What Hillary evidently wants to do is use some kind of executive authority to force all gun show vendors to be licensed dealers which would mean that every gun sold at a gun show would by a show vendor, would have to undergo a background check.  I can’t tell you how many guns I have bought at shows just because I bumped into someone as I was walking around who was carrying a gun that I liked and a word here, a word there, some bills out of my pocket and I own the gun.  And don’t think these kinds of transactions don’t happen in the parking lot outside the show either, because they happen all the time.

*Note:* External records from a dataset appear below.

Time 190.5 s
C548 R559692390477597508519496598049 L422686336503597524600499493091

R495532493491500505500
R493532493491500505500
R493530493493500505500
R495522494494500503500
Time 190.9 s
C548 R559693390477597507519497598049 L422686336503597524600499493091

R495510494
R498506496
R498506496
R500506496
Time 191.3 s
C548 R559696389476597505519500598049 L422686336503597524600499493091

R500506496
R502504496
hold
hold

If Hillary really believes that she can end private sales at gun shows or anywhere else by using her executive power to define the word ‘dealer,’ one of her staff people should take a look at the Firearms Owners Protection Act that was passed in 1986. This law was passed to define or change sections of the GCA68 law which, because it represented the first time that the feds got into regulating gun commerce in a major way, contained passages and whole sections which nobody could really figure out.  And one of the big issues that was revised was the definition of ‘dealers,’ since the ATF after 1968 had taken the position that anyone selling a gun to anyone else was engaged in gun commerce and therefore came under their control.  Talk about a bureaucracy trying to extend its reach!

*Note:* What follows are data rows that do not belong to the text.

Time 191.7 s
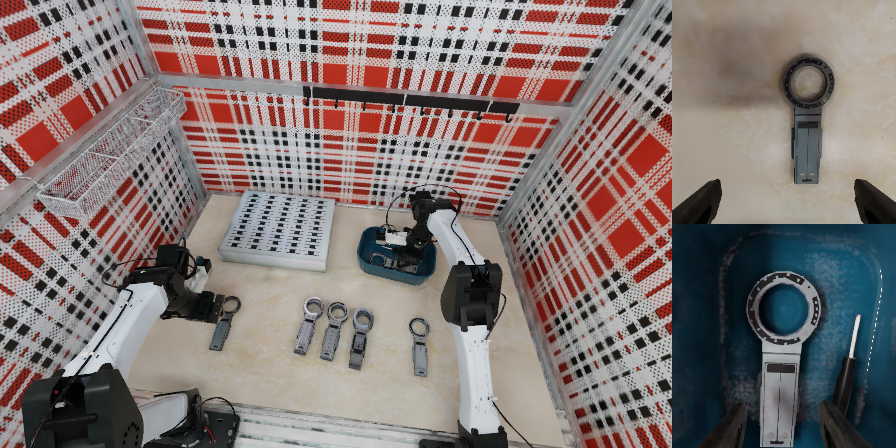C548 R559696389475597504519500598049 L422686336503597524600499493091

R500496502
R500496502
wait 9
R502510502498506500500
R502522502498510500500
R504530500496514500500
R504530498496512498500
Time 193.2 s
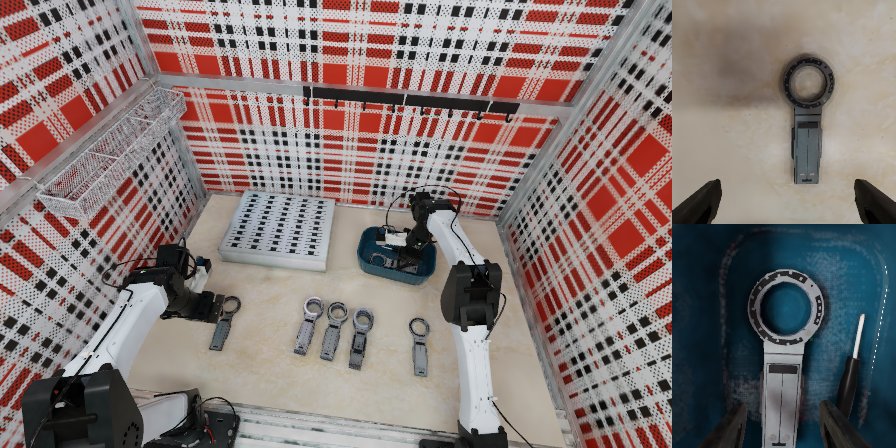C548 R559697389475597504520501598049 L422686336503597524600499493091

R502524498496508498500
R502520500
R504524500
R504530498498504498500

What FOPA did was to define a gun dealer as someone “whose time, attention and labor is occupied by dealing in firearms as a regular course of trade or business with the principal objective of livelihood and profit through the repetitive purchase and resale of an inventory of firearms.”  It also specifically excluded persons who made “occasional” sales or sold guns from “personal collections.”  From my own experience based on wandering through hundreds of gun shows over the last forty years, I can honestly confirm that the FOPA definition fits probably 75% of all the guns I have seen for sale at all those shows. Most of the big-time vendors at gun shows aren’t selling firearms at all.  They go from show to show, maybe do 40 shows a year, and they’re hawking t-shirts, memorabilia, all kinds of junk and crap but they’re not selling guns.

I’m thrilled that Hillary has injected the words ‘gun violence’ into the Presidential campaign.  I hope she ramps up the message because, if nothing else, I’d like to see the ‘stuff happens’ nonsense shoved up where it belongs. But if anyone wants to really get rid of gun violence I’ll continue to say it again and again: It’s the guns, stupid.  It’s the guns.